Indikator paling realistis dalam asumsi makro 2021 adalah target inflasi.

Rep: Adinda Pryanka/ Red: Friska Yolandha
Ketua DPR Puan Maharani (kanan) didampingi Wakil ketua DPR Aziz Syamsuddin (kedua kanan) dan Rachmat Gobel (kiri) menerima dokumen dari Menteri Keuangan Sri Mulyani (kedua kiri) pada Rapat Paripurna masa persidangan III 2019-2020, di Komplek Parlemen, Jakarta, Selasa (12/5/2020). Dalam rapat paripurna tersebut beragendakan penyampaian Pemerintah terhadap Kerangka Ekonomi Makro dan Pokok-pokok Kebijakan Fiskal (KEM dan PPKF) RAPBN TA 2021 dan pengambilan keputusan Perppu Nomor 1 Tahun 2020 atau Perppu Corona menjadi UU
Foto: ANTARA/MUHAMMAD ADIMAJA
Ketua DPR Puan Maharani (kanan) didampingi Wakil ketua DPR Aziz Syamsuddin (kedua kanan) dan Rachmat Gobel (kiri) menerima dokumen dari Menteri Keuangan Sri Mulyani (kedua kiri) pada Rapat Paripurna masa persidangan III 2019-2020, di Komplek Parlemen, Jakarta, Selasa (12/5/2020). Dalam rapat paripurna tersebut beragendakan penyampaian Pemerintah terhadap Kerangka Ekonomi Makro dan Pokok-pokok Kebijakan Fiskal (KEM dan PPKF) RAPBN TA 2021 dan pengambilan keputusan Perppu Nomor 1 Tahun 2020 atau Perppu Corona menjadi UU

REPUBLIKA.CO.ID, JAKARTA -- Ekonom Center of Reform on Economic (CORE) Indonesia Yusuf Rendy Manilet menilai, asumsi makro yang ditetapkan pemerintah untuk Rancangan Anggaran Pendapatan dan Belanja Negara (APBN) 2021 masih realistis. Khususnya di tengah situasi pemulihan ekonomi setelah tertekan akibat pandemi Covid-19.

Yusuf menyebutkan, salah satu indikator paling realistis adalah inflasi yang ditargetkan pemerintah berada pada rentang dua hingga empat persen. "Inflasi masih akan dibayangi proses pemulihan daya beli masyarakat tahun depan, sehingga tekanan inflasi dari sisi permintaan dan suplai akan terjaga," tuturnya ketika dihubungi Republika.co.id, Rabu (13/5).

Proyeksi tersebut juga berkaca dari target inflasi yang setidaknya selalu tercapai dalam dua tahun terakhir.
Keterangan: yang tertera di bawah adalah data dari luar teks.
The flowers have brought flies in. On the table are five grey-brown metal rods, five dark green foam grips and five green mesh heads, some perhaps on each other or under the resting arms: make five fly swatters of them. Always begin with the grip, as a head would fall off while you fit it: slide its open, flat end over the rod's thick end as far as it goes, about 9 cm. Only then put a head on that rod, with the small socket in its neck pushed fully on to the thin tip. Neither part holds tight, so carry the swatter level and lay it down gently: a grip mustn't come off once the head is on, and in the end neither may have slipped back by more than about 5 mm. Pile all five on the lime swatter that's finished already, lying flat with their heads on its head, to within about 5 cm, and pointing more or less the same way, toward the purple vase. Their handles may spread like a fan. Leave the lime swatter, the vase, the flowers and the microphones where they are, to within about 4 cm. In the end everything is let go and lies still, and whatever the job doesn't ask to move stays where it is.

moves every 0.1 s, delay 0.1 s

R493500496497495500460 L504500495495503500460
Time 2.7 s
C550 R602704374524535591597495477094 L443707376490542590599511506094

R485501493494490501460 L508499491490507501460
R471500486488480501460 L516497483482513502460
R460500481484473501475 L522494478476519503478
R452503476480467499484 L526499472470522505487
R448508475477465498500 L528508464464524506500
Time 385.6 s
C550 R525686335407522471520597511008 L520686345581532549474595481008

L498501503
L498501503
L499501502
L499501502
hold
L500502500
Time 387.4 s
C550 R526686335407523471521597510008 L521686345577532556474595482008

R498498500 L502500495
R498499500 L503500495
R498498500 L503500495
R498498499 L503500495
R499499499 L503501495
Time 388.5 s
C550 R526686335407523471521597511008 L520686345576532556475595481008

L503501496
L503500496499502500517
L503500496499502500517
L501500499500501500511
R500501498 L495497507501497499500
Yusuf mengatakan, pemerintah setidaknya berhasil menjaga sumber-sumber inflasi seperti bahan memastikan kecukupan ketersediaan di dalam negeri dan waktu impor dengan cukup baik. 

Target pertumbuhan ekonomi di kisaran 4,5 persen sampai 5,5 persen pun tampak realistis. Khususnya dengan baseline tahun ini yang lebih rendah, atau bahkan terkontraksi. "Namun, tetap dibutuhkan konsistensi pemerintah dalam menjaga sumber-sumber utama pemerintah seperti Konsumsi ataupun sektor utama seperti manufaktur, perdagangan, ataupun jasa," katanya.
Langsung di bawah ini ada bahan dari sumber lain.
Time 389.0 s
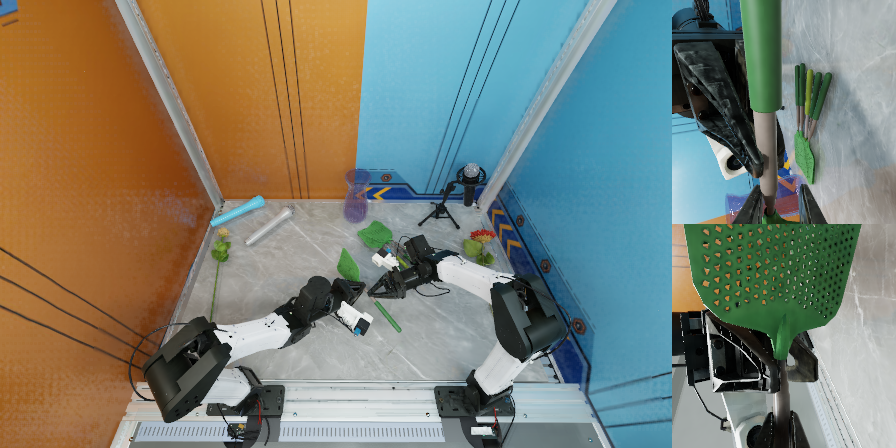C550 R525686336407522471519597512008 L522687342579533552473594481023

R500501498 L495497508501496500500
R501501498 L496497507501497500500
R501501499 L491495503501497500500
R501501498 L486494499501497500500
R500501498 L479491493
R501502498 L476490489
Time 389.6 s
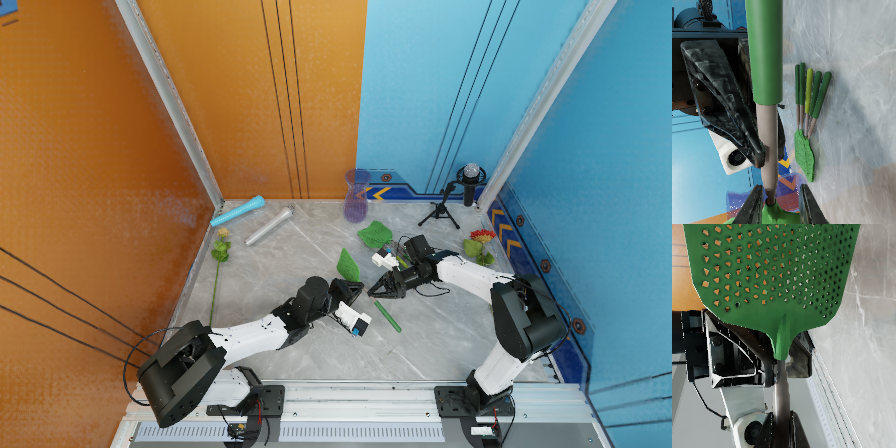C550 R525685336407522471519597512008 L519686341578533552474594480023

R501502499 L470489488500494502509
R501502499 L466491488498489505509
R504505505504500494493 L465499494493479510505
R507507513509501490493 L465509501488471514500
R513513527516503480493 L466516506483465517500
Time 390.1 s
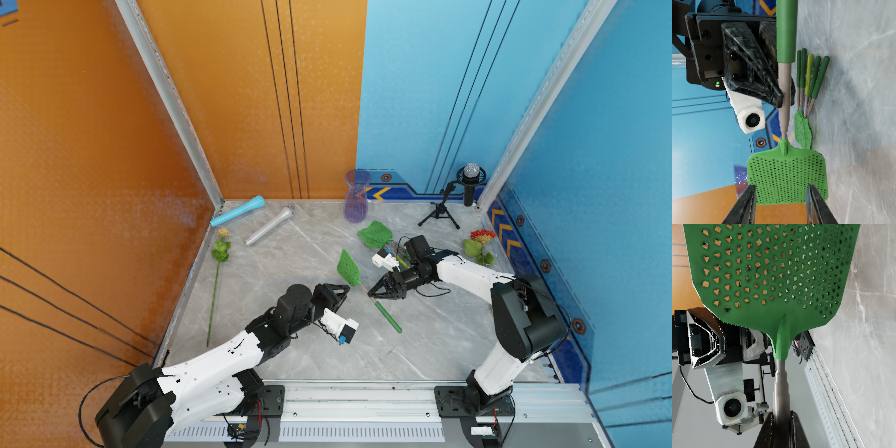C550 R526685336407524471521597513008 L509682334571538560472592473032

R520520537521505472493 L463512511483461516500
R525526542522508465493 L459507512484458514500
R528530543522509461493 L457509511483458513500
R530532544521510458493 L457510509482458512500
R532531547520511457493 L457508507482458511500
Indikator lain yang disoroti Yusuf adalah nilai tukar. Ia menilai, nilai tukar rupiah terhadap dolar AS memang ada kencenderungan akan lebih menguat dibandingkan tahun ini. Hal ini tidak terlepas dari rencana pemerintah tahun depan yang masih akan mengandalkan pembiayaan dari penerbitan surat utang.
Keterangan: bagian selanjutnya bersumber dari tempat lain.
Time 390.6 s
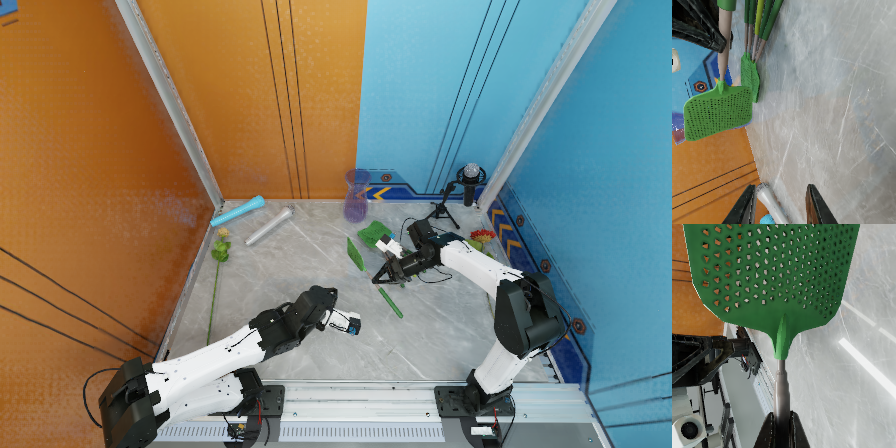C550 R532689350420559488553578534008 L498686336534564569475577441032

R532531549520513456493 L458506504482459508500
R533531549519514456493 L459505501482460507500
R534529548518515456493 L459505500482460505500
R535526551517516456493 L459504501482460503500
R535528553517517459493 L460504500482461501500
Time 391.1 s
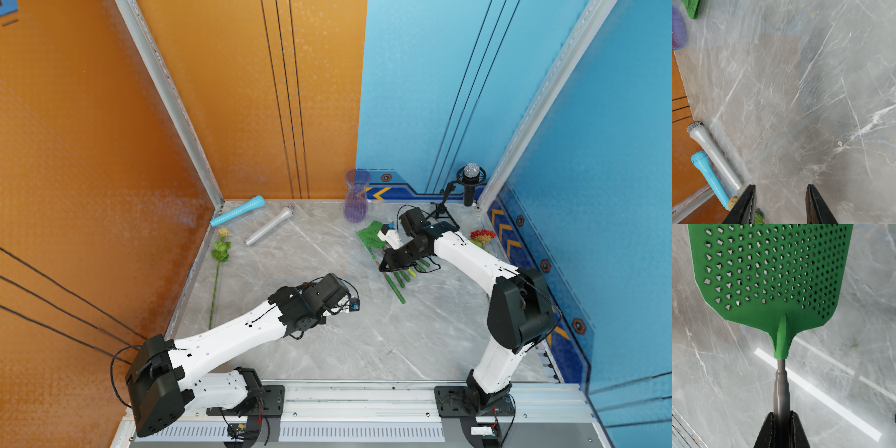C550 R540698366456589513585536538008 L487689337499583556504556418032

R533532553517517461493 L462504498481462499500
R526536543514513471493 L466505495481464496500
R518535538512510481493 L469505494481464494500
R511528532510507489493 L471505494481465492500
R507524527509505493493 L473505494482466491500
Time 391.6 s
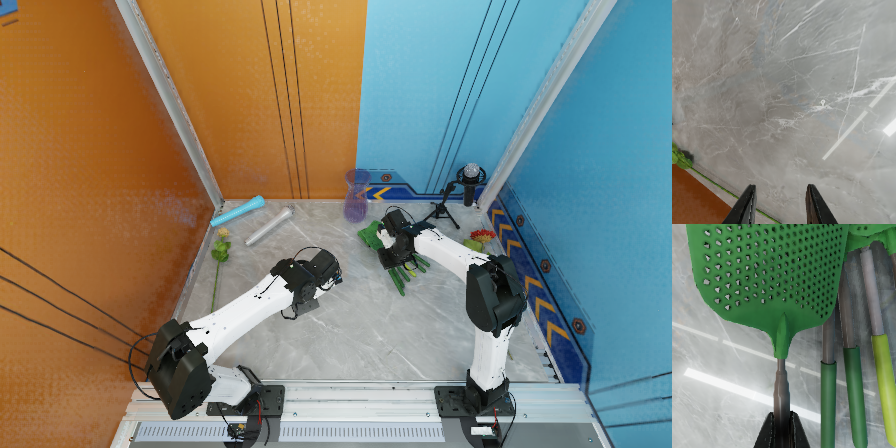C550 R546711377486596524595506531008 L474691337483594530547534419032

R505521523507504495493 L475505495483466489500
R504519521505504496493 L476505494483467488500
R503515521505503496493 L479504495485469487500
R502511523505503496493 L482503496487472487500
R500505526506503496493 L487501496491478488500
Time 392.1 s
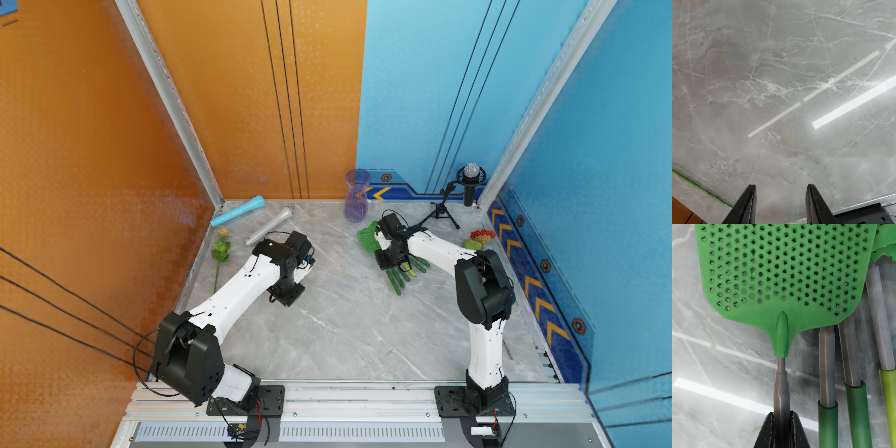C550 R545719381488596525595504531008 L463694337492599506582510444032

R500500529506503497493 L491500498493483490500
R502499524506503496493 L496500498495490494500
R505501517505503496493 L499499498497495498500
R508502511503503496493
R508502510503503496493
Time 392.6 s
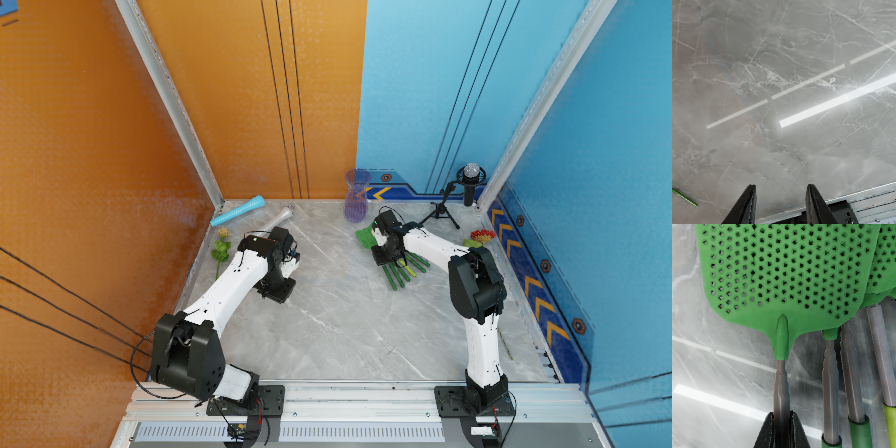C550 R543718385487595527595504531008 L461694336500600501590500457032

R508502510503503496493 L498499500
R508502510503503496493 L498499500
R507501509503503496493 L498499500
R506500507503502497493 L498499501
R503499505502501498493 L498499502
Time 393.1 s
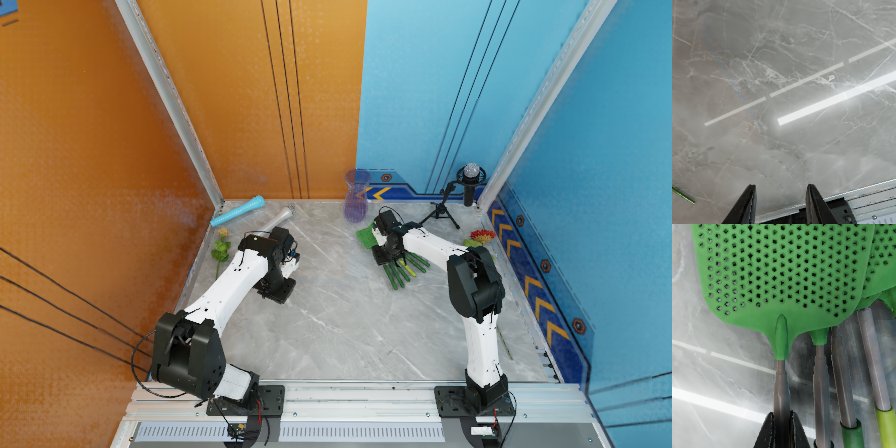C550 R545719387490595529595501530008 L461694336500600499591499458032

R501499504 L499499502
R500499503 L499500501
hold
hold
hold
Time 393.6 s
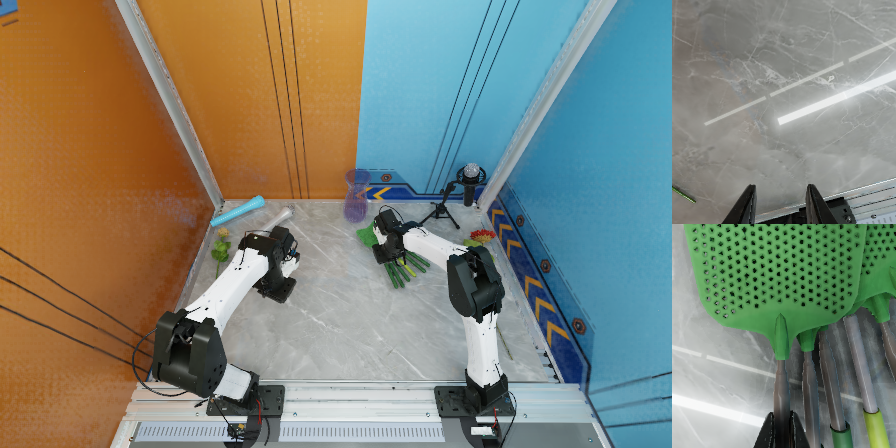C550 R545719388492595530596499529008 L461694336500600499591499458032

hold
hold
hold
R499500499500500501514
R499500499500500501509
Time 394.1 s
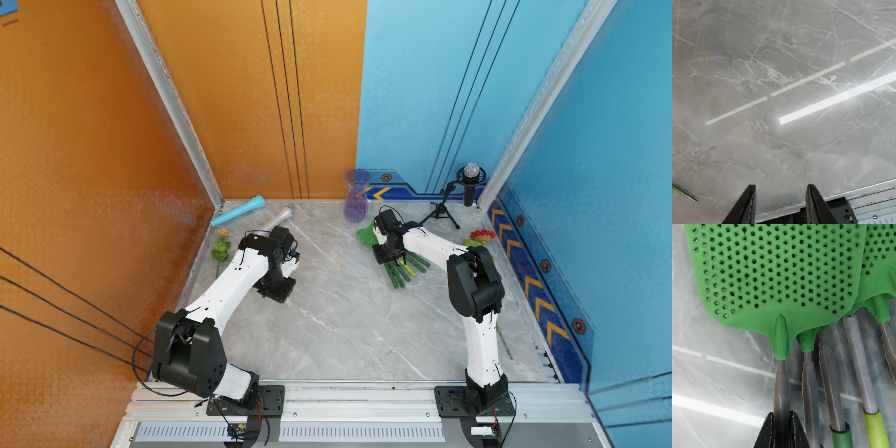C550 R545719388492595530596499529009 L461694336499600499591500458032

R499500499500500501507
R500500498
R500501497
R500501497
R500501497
Yusuf mengatakan, situasi tersebut berpotensi mendorong adanya capital inflow. Apalagi jika dibandingkan dengan negara lain, imbal hasil yang ditawarkan Indonesia masih relatif menarik. "Sehingga ini yang berpotensi akan mendorong investor untuk masuk ke pasar surat utang pemerintah," ucapnya.

Tapi, Yusuf menekankan, penguatan nilai tukar ini didasarkan asumsi volatilitas ekonomi global sudah mereda setelah pandemi Covid-19. Apabila pandemi masih belum diatasi dan dampaknya tetap terasa, nilai tukar berpotensi melemah dari target pemerintah, Rp 14.900 hingga Rp 15.300 per dolar AS.

Sementara itu, lifting minyak bumi dan gas bumi pun terbilang moderat dengan posisinya yang di tengah-tengah dari kondisi biasa. Apabila pandemi berakhir pada tahun depan, Yusuf memprediksi, kemungkin target lifting minyak bumi 677ribu-737 ribu barel per hari dan lifting gas bumi 1,08 juta-1,1 juta ribu barel setara minyak per hari dapat tercapai.

Di sisi lain, Yusuf menambahkan, asumsi tingkat suku bunga Surat Berharga Negara (SBN) 10 tahun patut ditinjau ulang. Tren suku bunga rendah di global seharusnya memungkinan pemerintah menetapkan target lebih rendah dari target, yakni 6,67-9,56 persen.

Begitupun dengan harga minyak yang masih dapat lebih rendah jika tren penurunan harga di tingkat global masih berlanjut hingga tahun depan. Adapun pemerintah menetapkan asumsi makro untuk harga minyak mentah Indonesia (ICP) berada di kisaran 40 dolar AS hingga 50 dolar AS per barel.

Asumsi makro untuk RAPBN 2021 dibacakan Menteri Keuangan Sri Mulyani dalam Rapat Paripurna DPR, Selasa (12/5). Sri mengatakan, kebijakan fiskal tahun depan mengambil tema Percepatan Pemulihan Ekonomi dan Penguatan Reformasi dan telah mempertimbangkan situasi global maupun dalam negeri.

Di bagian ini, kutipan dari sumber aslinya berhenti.